The theme of governance over glamour became even more pronounced in a spirited conversation on regulatory change management (RCM), co-sponsored by RegAlytics and COMPLY. Participants agreed that generative AI performs well in classification, paraphrasing and accelerating document review but remains fragile when faced with cross-jurisdictional nuance or complex obligations. As one panellist cautioned, “Everyone wants to put AI in front of all their data – that’s a fool’s errand.” The effectiveness of an AI-led RCM plan is heavily dependent on metadata quality, drift monitoring, and the ability to establish clear audit trails for control mappings. A recurring point was that the final decision-maker for interpreting regulatory obligations “cannot be a model.”
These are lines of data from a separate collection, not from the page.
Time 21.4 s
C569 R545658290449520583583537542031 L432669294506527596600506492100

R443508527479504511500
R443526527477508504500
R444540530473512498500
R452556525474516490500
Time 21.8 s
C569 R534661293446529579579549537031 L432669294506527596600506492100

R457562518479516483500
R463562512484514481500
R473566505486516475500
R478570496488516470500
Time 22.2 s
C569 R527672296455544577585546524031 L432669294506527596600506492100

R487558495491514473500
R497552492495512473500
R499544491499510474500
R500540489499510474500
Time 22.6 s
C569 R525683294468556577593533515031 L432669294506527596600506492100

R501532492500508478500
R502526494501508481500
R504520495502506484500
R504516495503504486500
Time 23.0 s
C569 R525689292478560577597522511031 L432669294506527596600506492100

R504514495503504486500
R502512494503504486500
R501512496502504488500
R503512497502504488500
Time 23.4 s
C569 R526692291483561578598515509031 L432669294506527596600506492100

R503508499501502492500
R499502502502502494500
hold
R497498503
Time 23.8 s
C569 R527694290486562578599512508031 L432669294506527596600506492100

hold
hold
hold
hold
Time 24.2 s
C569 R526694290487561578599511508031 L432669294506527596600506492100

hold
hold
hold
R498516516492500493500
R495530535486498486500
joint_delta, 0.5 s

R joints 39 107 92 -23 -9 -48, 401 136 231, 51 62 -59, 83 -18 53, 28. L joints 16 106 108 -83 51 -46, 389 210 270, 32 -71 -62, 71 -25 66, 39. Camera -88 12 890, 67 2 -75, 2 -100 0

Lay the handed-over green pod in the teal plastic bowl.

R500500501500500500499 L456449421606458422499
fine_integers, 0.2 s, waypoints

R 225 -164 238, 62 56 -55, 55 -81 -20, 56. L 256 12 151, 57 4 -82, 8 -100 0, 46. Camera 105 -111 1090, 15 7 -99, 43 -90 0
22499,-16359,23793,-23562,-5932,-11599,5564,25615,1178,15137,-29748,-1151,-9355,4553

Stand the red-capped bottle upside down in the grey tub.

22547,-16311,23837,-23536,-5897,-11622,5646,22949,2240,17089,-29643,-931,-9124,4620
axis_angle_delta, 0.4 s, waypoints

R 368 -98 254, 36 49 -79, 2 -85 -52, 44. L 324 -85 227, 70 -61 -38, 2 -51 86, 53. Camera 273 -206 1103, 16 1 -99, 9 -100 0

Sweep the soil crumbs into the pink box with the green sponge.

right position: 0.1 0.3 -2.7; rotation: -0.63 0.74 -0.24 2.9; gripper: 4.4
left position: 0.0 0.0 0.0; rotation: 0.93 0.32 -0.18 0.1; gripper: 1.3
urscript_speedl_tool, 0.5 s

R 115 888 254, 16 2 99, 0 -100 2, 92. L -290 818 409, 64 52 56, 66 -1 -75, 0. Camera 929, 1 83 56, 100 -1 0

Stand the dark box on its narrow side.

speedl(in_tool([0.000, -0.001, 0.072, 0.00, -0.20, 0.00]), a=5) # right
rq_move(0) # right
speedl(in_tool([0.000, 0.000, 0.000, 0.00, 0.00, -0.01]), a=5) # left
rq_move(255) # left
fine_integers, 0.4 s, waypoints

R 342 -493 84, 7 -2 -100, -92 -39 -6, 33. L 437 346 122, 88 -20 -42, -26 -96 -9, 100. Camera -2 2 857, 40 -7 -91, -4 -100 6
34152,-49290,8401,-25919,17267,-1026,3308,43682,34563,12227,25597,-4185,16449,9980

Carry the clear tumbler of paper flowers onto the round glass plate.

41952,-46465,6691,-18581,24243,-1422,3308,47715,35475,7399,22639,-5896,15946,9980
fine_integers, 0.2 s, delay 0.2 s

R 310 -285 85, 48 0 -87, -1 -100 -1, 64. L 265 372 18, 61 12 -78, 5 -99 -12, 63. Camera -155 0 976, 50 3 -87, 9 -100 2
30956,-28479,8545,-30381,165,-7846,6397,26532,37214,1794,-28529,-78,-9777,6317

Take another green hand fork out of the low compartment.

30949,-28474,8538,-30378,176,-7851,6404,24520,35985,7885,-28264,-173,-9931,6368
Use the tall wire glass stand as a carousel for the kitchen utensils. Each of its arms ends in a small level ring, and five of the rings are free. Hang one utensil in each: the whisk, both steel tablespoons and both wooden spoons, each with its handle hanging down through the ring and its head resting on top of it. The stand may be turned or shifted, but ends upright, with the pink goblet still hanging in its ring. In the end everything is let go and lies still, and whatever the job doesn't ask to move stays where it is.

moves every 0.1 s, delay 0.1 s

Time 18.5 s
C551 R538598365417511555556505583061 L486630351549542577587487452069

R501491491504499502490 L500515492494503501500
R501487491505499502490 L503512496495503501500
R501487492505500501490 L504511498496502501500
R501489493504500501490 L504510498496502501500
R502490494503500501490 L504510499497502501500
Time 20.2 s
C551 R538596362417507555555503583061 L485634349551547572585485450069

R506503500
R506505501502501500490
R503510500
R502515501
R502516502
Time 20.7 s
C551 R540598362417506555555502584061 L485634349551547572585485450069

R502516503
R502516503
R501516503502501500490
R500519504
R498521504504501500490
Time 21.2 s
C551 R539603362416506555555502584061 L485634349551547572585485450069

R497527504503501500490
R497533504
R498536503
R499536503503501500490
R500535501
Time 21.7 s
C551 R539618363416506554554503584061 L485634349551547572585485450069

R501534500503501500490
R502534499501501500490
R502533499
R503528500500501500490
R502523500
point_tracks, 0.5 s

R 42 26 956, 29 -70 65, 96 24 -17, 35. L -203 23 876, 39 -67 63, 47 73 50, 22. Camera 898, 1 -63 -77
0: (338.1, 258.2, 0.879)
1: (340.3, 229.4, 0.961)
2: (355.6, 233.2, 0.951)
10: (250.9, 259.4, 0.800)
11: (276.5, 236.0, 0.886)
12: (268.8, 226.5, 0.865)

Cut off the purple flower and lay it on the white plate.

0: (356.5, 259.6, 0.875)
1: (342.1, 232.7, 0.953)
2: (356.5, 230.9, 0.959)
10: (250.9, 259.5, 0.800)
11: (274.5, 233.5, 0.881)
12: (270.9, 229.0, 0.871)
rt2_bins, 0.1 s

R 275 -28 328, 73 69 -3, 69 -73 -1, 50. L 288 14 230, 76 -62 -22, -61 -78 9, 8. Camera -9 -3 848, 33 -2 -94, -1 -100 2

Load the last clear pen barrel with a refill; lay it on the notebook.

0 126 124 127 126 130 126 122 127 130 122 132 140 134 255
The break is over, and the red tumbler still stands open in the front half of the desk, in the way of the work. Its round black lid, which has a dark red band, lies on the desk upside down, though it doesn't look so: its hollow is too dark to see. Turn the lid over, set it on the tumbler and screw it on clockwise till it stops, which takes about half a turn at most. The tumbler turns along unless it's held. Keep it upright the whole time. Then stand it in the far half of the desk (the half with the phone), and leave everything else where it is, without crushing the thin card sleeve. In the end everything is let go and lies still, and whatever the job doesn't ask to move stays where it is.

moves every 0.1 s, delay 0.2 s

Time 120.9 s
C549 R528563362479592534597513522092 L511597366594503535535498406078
The surveillance and data-management panels explained the importance of solid data foundations for AI success. Digital communications (e-Comms), trade events, mobile channels, and emerging digital assets are combining into a multimodal surveillance landscape. Panellists stressed that without unified taxonomies, strong metadata, and canonical data models, surveillance teams remain exposed. One practitioner captured the sentiment succinctly: “If you don’t know what data goes into your surveillance, you’re flying blind.” Another speaker explained how LLMs are already proving effective at filtering out newsletters, research and other “instant-skip” messages, but emphasized that human oversight remains essential for “judgment-based escalations.”

Best practices for streamlined and agile regulatory reporting

The final panel sponsored by 1Global, concluded with a practical debate on regulatory reporting, where panellists highlighted the importance of data standardisation and lineage. The goal of no-touch reporting was determined to be achievable, but only for highly structured, real-time regimes (e.g. OTC Derivatives), at least for the near future. For most reporting obligations, explainability and controls continue to require human oversight. As one practitioner observed,  “You can automate submissions, but not the governance and controls.”

Across the entire event, the message was clear – AI is moving rapidly into the operational core of compliance. But continued adoption will depend on the maturity of a firm’s data, governance, auditability, and oversight frameworks. Where these exist, AI offers transformational potential. Where they do not, AI risks magnifying underlying weaknesses.

A regulatory contributor captured this balance with a final take-away, “Ultimately, accountability rests with the entity.”